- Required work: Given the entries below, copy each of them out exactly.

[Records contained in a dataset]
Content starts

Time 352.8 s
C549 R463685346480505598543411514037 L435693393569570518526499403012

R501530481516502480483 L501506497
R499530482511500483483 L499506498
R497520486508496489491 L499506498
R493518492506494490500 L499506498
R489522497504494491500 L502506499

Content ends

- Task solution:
Time 352.8 s
C549 R463685346480505598543411514037 L435693393569570518526499403012

R501530481516502480483 L501506497
R499530482511500483483 L499506498
R497520486508496489491 L499506498
R493518492506494490500 L499506498
R489522497504494491500 L502506499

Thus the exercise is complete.